There’s far, far more going on here than a few vocal critics simply believing that England’s World Cup chances would be boosted by dropping Sterling for Jamie Vardy, or somebody. See also: Pogba, Paul.

5. Not in my commentary box: women are to be seen and not heard

Typical gammon take:

“I found it a tough listen. I prefer to hear a male voice. For 90 minutes listening to a high-pitched tone isn’t what I want to hear. When there’s a moment of drama, which there often is in football, I think that moment needs to be done with a slightly lower voice.”

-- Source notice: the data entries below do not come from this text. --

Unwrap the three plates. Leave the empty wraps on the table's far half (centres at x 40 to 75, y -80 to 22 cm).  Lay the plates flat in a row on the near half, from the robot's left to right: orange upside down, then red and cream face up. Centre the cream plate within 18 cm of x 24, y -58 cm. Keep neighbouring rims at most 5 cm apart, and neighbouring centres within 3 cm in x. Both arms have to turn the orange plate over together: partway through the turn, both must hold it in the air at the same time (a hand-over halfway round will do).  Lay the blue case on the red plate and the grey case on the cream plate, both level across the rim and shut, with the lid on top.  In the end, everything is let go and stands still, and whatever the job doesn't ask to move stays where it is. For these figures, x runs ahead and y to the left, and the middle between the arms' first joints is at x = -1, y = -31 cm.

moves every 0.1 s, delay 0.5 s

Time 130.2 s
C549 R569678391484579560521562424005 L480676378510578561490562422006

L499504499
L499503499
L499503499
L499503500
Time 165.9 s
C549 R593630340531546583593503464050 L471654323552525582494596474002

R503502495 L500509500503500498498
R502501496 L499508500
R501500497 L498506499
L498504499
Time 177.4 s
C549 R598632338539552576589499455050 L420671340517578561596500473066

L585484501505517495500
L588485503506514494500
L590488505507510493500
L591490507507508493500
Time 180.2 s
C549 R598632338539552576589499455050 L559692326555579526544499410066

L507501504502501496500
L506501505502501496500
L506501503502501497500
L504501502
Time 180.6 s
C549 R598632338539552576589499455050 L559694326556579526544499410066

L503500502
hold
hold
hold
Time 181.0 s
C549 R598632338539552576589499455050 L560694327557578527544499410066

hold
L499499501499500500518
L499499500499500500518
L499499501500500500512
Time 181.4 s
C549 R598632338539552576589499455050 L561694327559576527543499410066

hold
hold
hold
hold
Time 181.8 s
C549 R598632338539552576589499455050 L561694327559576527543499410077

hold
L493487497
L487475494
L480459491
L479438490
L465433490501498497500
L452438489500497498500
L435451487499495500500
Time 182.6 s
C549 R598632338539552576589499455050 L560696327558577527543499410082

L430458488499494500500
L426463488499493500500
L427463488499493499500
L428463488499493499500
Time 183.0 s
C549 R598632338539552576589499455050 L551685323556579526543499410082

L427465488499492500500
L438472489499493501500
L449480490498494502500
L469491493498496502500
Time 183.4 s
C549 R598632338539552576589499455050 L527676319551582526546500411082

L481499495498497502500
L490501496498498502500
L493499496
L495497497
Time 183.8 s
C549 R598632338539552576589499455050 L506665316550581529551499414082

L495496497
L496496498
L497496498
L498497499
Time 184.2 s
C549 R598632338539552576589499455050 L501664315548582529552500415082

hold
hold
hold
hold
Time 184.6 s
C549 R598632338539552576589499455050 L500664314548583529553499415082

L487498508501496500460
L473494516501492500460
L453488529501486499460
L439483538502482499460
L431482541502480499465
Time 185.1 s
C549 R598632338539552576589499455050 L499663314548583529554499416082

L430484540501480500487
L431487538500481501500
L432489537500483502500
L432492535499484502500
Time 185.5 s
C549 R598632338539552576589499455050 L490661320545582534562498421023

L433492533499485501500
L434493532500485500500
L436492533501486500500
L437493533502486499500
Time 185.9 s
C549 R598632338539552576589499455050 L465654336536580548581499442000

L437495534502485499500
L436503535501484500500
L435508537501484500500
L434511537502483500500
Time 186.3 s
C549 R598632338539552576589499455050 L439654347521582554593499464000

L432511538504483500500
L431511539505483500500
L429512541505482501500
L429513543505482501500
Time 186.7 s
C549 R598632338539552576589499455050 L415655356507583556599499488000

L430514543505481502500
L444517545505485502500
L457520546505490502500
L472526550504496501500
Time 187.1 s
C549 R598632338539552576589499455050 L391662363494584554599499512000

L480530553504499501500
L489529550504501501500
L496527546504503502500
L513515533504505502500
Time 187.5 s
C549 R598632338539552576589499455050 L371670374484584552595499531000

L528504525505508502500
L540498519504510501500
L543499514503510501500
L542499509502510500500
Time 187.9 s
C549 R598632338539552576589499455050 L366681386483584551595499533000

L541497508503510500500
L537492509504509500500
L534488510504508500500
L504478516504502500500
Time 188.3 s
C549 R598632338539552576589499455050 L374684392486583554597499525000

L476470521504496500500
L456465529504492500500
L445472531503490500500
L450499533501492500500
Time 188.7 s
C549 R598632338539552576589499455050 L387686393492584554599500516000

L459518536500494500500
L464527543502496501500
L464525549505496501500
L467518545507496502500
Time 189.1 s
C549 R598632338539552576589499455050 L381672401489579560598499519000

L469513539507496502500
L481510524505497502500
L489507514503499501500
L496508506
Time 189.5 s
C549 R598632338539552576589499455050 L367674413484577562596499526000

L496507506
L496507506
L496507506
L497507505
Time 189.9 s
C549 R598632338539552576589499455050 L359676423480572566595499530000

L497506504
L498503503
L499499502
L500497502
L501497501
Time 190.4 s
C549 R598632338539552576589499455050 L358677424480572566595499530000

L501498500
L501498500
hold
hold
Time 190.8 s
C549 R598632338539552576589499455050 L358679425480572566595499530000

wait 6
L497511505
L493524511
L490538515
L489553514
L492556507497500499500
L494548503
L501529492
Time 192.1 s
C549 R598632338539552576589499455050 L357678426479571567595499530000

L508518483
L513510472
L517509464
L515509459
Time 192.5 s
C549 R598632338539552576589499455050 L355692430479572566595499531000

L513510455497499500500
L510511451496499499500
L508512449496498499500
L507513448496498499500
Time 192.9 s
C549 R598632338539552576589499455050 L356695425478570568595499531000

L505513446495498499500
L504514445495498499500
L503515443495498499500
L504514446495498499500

It takes some serious ham-jowled effrontery to make Piers Morgan look reasonable, and yet former football and talkSPORT bore Jason Cundy made a pretty good go of it when he moaned that he found female football commentators too “high-pitched” and a “tough listen”.

Jason Cundy in his playing days: Quite possibly a gammon

He wasn’t the only one. Vicki Sparks’ first ever live World Cup commentary went without a hitch and yet saw the reporter become an immediate target for trolls online. Analysts Alex Scott and Eni Aluko suffered much the same.

Of course, the sort of blokes who while away their fruitful hours moaning about women refusing to hate football on their two bob Twitter accounts always maintain that their problem isn’t actually Women — but one particular woman. Which — if true — must be awfully frustrating. So the question you have to ask yourself is this: Is the anonymous Twitter wonk sprouting off about Sparks a man who has spent his life actually attempting to be a feminist ally, prepared to listen, learn and challenge his own unconscious assumptions in an attempt to dismantle the patriarchy? Or is he, you know, a lonely sexist troll? Answers on a slice of gammon, please.